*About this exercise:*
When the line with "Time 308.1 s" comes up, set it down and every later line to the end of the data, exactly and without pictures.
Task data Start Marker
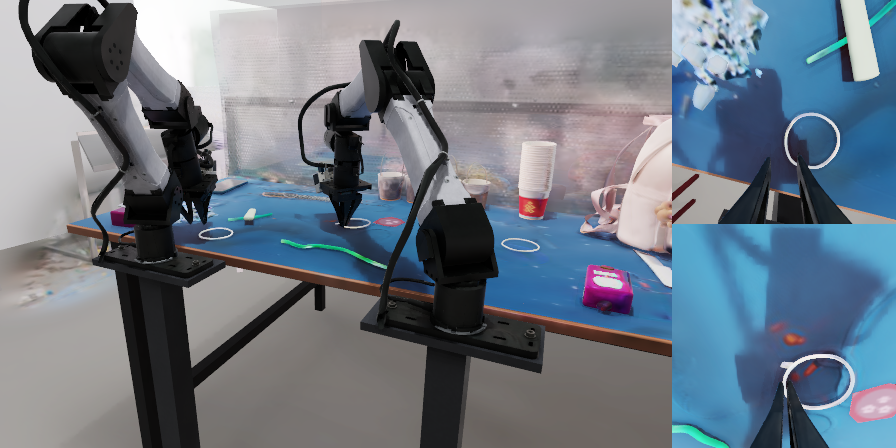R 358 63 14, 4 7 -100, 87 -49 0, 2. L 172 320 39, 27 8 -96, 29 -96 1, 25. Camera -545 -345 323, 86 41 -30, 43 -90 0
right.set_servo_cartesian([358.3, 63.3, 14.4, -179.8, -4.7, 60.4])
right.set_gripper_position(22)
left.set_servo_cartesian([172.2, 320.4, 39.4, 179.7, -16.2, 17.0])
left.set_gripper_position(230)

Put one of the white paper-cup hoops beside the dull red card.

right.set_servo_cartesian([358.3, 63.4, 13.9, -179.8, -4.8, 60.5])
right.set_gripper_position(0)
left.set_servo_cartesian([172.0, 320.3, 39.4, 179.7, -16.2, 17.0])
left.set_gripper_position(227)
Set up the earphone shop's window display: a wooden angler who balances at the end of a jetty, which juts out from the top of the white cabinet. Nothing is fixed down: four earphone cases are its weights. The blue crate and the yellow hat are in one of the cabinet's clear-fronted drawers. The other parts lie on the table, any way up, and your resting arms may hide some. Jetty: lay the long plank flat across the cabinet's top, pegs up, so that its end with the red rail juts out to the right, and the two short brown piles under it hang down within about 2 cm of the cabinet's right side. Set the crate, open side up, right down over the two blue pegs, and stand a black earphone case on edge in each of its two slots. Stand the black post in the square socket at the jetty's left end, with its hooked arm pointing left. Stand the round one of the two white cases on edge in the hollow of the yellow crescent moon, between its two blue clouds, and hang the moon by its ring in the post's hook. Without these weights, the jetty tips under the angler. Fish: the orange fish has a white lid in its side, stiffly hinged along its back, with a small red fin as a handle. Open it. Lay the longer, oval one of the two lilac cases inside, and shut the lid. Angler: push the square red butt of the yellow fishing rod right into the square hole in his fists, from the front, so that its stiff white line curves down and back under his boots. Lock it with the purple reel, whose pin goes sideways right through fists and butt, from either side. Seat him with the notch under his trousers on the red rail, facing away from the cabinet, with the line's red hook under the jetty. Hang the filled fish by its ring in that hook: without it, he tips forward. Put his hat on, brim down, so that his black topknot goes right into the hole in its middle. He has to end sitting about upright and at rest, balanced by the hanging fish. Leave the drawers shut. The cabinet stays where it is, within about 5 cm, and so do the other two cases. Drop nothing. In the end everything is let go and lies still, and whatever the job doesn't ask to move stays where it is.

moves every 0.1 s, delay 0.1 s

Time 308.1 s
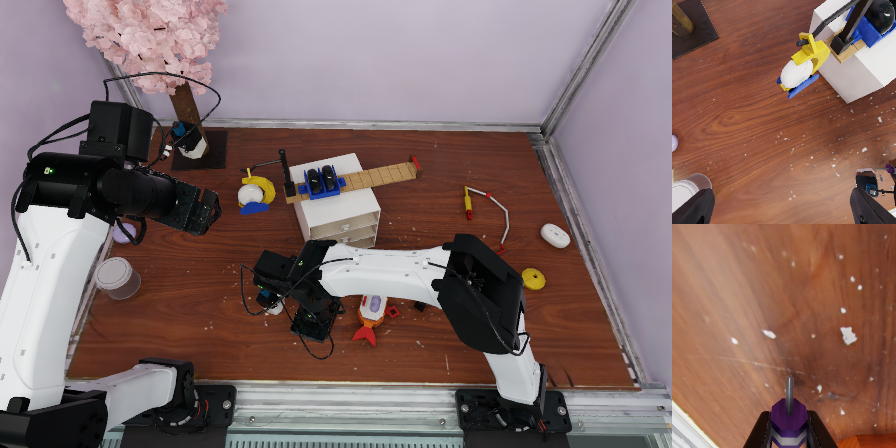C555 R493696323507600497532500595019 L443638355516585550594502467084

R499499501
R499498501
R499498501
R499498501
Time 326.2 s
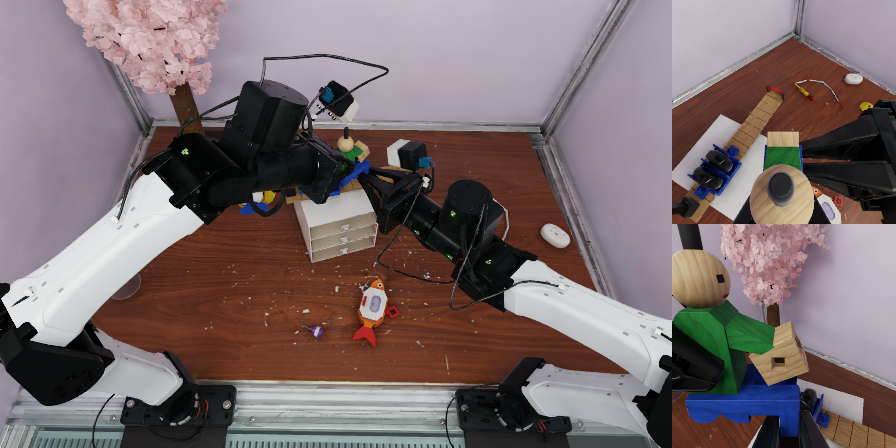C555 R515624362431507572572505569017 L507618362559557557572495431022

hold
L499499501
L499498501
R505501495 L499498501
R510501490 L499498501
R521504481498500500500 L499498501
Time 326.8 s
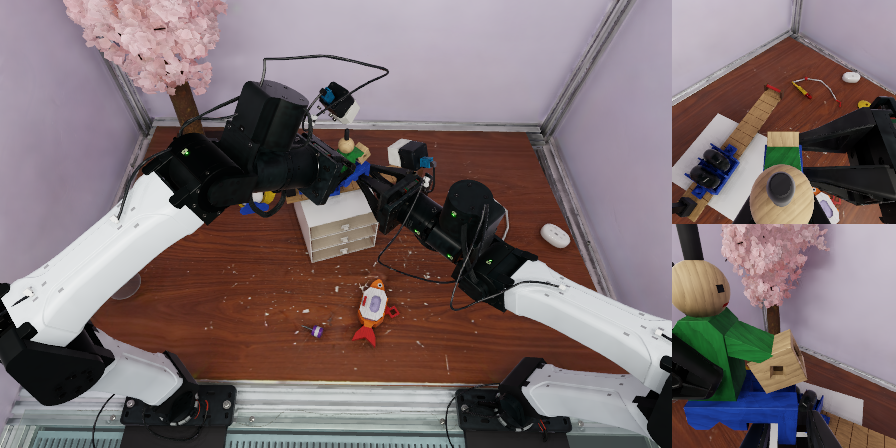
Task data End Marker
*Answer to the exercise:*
Time 308.1 s
C555 R493696323507600497532500595019 L443638355516585550594502467084

R499499501
R499498501
R499498501
R499498501
Time 326.2 s
C555 R515624362431507572572505569017 L507618362559557557572495431022

hold
L499499501
L499498501
R505501495 L499498501
R510501490 L499498501
R521504481498500500500 L499498501
Time 326.8 s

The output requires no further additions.